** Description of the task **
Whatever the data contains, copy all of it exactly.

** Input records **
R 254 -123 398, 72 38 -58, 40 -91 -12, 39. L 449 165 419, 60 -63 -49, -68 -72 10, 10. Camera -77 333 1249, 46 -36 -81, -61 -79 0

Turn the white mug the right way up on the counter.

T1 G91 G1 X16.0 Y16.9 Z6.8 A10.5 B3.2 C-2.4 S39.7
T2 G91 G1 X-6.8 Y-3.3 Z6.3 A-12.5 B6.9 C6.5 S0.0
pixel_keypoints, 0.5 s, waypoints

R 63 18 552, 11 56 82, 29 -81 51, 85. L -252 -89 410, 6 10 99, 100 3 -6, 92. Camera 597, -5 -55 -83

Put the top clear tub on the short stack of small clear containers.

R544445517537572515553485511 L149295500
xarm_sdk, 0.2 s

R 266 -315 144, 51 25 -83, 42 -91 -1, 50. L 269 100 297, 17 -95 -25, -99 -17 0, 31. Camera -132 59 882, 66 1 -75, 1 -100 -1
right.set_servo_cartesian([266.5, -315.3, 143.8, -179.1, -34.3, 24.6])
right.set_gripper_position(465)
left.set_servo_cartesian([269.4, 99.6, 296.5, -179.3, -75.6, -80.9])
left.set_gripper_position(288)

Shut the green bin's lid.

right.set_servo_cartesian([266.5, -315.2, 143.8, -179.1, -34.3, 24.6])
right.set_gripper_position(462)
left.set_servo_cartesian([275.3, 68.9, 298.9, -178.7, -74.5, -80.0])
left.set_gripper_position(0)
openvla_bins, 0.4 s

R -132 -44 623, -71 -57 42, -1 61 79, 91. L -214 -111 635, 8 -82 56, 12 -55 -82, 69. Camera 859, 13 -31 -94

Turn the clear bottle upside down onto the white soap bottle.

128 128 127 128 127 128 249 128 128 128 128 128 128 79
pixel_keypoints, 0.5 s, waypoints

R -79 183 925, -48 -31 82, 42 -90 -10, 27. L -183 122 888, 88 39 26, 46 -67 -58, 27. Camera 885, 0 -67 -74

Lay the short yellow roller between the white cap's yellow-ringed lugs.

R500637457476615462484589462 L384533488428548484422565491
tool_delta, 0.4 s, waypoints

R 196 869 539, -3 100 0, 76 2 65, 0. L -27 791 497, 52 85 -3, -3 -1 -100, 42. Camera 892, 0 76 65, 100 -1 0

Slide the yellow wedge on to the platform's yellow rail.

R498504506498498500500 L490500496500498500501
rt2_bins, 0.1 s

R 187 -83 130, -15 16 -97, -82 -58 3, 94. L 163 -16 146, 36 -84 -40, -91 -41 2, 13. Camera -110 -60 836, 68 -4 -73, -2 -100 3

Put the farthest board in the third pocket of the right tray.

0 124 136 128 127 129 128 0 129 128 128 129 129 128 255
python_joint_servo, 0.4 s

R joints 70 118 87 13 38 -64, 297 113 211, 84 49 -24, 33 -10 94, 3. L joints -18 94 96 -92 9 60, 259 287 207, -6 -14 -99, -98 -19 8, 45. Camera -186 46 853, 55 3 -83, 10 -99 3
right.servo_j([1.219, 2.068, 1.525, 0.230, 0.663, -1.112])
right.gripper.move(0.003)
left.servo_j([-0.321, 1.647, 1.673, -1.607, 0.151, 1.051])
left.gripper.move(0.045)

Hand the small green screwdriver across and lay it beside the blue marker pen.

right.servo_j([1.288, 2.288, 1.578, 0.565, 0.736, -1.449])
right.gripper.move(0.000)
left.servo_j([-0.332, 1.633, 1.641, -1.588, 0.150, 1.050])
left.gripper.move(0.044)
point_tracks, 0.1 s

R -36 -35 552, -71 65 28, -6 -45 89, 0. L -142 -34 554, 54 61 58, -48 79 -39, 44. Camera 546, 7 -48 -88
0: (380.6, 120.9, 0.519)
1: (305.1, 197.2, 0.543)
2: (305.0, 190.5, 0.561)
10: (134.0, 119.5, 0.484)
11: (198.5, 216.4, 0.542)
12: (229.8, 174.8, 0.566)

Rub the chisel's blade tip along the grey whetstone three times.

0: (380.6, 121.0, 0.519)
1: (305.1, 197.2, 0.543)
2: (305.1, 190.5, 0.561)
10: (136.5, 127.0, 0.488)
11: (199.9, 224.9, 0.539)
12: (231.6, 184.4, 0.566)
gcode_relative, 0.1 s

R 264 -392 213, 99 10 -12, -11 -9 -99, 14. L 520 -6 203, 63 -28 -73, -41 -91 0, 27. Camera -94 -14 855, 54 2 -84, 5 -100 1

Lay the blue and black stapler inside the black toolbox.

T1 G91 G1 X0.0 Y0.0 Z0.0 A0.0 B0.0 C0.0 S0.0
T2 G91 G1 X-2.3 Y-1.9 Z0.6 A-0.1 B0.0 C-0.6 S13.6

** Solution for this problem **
R 254 -123 398, 72 38 -58, 40 -91 -12, 39. L 449 165 419, 60 -63 -49, -68 -72 10, 10. Camera -77 333 1249, 46 -36 -81, -61 -79 0

Turn the white mug the right way up on the counter.

T1 G91 G1 X16.0 Y16.9 Z6.8 A10.5 B3.2 C-2.4 S39.7
T2 G91 G1 X-6.8 Y-3.3 Z6.3 A-12.5 B6.9 C6.5 S0.0
pixel_keypoints, 0.5 s, waypoints

R 63 18 552, 11 56 82, 29 -81 51, 85. L -252 -89 410, 6 10 99, 100 3 -6, 92. Camera 597, -5 -55 -83

Put the top clear tub on the short stack of small clear containers.

R544445517537572515553485511 L149295500
xarm_sdk, 0.2 s

R 266 -315 144, 51 25 -83, 42 -91 -1, 50. L 269 100 297, 17 -95 -25, -99 -17 0, 31. Camera -132 59 882, 66 1 -75, 1 -100 -1
right.set_servo_cartesian([266.5, -315.3, 143.8, -179.1, -34.3, 24.6])
right.set_gripper_position(465)
left.set_servo_cartesian([269.4, 99.6, 296.5, -179.3, -75.6, -80.9])
left.set_gripper_position(288)

Shut the green bin's lid.

right.set_servo_cartesian([266.5, -315.2, 143.8, -179.1, -34.3, 24.6])
right.set_gripper_position(462)
left.set_servo_cartesian([275.3, 68.9, 298.9, -178.7, -74.5, -80.0])
left.set_gripper_position(0)
openvla_bins, 0.4 s

R -132 -44 623, -71 -57 42, -1 61 79, 91. L -214 -111 635, 8 -82 56, 12 -55 -82, 69. Camera 859, 13 -31 -94

Turn the clear bottle upside down onto the white soap bottle.

128 128 127 128 127 128 249 128 128 128 128 128 128 79
pixel_keypoints, 0.5 s, waypoints

R -79 183 925, -48 -31 82, 42 -90 -10, 27. L -183 122 888, 88 39 26, 46 -67 -58, 27. Camera 885, 0 -67 -74

Lay the short yellow roller between the white cap's yellow-ringed lugs.

R500637457476615462484589462 L384533488428548484422565491
tool_delta, 0.4 s, waypoints

R 196 869 539, -3 100 0, 76 2 65, 0. L -27 791 497, 52 85 -3, -3 -1 -100, 42. Camera 892, 0 76 65, 100 -1 0

Slide the yellow wedge on to the platform's yellow rail.

R498504506498498500500 L490500496500498500501
rt2_bins, 0.1 s

R 187 -83 130, -15 16 -97, -82 -58 3, 94. L 163 -16 146, 36 -84 -40, -91 -41 2, 13. Camera -110 -60 836, 68 -4 -73, -2 -100 3

Put the farthest board in the third pocket of the right tray.

0 124 136 128 127 129 128 0 129 128 128 129 129 128 255
python_joint_servo, 0.4 s

R joints 70 118 87 13 38 -64, 297 113 211, 84 49 -24, 33 -10 94, 3. L joints -18 94 96 -92 9 60, 259 287 207, -6 -14 -99, -98 -19 8, 45. Camera -186 46 853, 55 3 -83, 10 -99 3
right.servo_j([1.219, 2.068, 1.525, 0.230, 0.663, -1.112])
right.gripper.move(0.003)
left.servo_j([-0.321, 1.647, 1.673, -1.607, 0.151, 1.051])
left.gripper.move(0.045)

Hand the small green screwdriver across and lay it beside the blue marker pen.

right.servo_j([1.288, 2.288, 1.578, 0.565, 0.736, -1.449])
right.gripper.move(0.000)
left.servo_j([-0.332, 1.633, 1.641, -1.588, 0.150, 1.050])
left.gripper.move(0.044)
point_tracks, 0.1 s

R -36 -35 552, -71 65 28, -6 -45 89, 0. L -142 -34 554, 54 61 58, -48 79 -39, 44. Camera 546, 7 -48 -88
0: (380.6, 120.9, 0.519)
1: (305.1, 197.2, 0.543)
2: (305.0, 190.5, 0.561)
10: (134.0, 119.5, 0.484)
11: (198.5, 216.4, 0.542)
12: (229.8, 174.8, 0.566)

Rub the chisel's blade tip along the grey whetstone three times.

0: (380.6, 121.0, 0.519)
1: (305.1, 197.2, 0.543)
2: (305.1, 190.5, 0.561)
10: (136.5, 127.0, 0.488)
11: (199.9, 224.9, 0.539)
12: (231.6, 184.4, 0.566)
gcode_relative, 0.1 s

R 264 -392 213, 99 10 -12, -11 -9 -99, 14. L 520 -6 203, 63 -28 -73, -41 -91 0, 27. Camera -94 -14 855, 54 2 -84, 5 -100 1

Lay the blue and black stapler inside the black toolbox.

T1 G91 G1 X0.0 Y0.0 Z0.0 A0.0 B0.0 C0.0 S0.0
T2 G91 G1 X-2.3 Y-1.9 Z0.6 A-0.1 B0.0 C-0.6 S13.6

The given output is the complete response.